No entanto, com essa designação, o princípio fica claro: à semelhança, por exemplo, do Mercedes GLC F-Cell, a bateria também pode ser carregada via cabo, o que não é possível no Hyundai Nexo e no Toyota Mirai.
Bateria de 48 kWh
A bateria IUV é maior do que os híbridos plug-in de combustão convencionais, com capacidade de energia de 48 kWh. A bateria é instalada na parte traseira do carro.
Tanques de hidrogênio com capacidade de 7,5 quilos são instalados na parte inferior da carroceria, onde os carros elétricos costumam ter uma bateria. A célula de combustível na frente do carro tem uma potência de 45 kW, que deve ser suficiente para atender às necessidades de energia em velocidade de longas distâncias.
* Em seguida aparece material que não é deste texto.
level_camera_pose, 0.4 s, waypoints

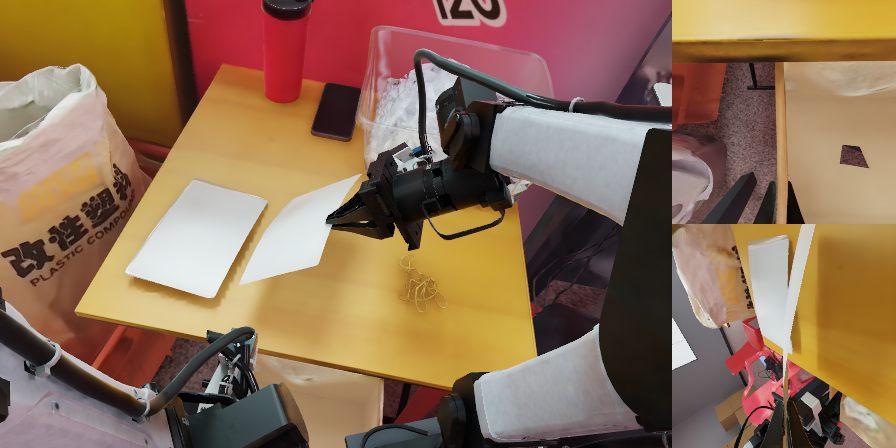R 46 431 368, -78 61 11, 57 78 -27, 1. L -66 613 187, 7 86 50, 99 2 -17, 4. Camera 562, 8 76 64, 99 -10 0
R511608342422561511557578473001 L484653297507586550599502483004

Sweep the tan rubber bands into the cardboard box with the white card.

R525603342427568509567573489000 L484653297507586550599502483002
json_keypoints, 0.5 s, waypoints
Os motores elétricos produzem um total de 136 kW, portanto a diferença deve ser compensada pela bateria.
Para atingir uma autonomia de 1.000 quilômetros, o gerenciamento de energia também foi feito da forma mais eficiente possível. Para isso, foi desenvolvido um sistema de armazenamento de hidretos metálicos que utiliza parte da diferença de pressão entre o tanque de hidrogênio a 700 bar e a célula a combustível a 5 bar para gerar refrigeração e climatização adicionais – esta é uma energia significativa que pode não ser retirado da bateria (ed).
Carro a hidrogênio pesa apenas 250 kg
“A estrutura da carroceria do carro a hidrogênio do Centro Aeroespacial Alemão pesa apenas 250 kg, o que é cerca de um quarto a menos do que o normal neste segmento de veículos”, diz o gerente de projeto Sebastian Vohrer do DLR Institute for Automotive Concepts em Stuttgart.
A estrutura do carro é possível pelo uso de plásticos reforçados com fibra, mas também são usados alumínio e materiais de várias camadas em locais apropriados. O design também se adapta a isso. As estruturas cumprem várias funções. A estrutura do piso, por exemplo, é usada para conduzir eletricidade e transmissão de dados, além da capacidade de carga de todas as superestruturas do carro.
“Isso elimina a necessidade de cabeamento extra e reduz ainda mais o peso total.” O veículo mostrado nas fotografias é uma ilustração – em outras palavras, uma interpretação de como a equipe do DLR poderia imaginar uma possível carroceria em uma plataforma de tecnologia do gênero que está sendo desenvolvido. No entanto, o protótipo serve a um propósito diferente: “O protótipo inicial dá uma primeira impressão de como o carro pode parecer na prática”, diz Forer.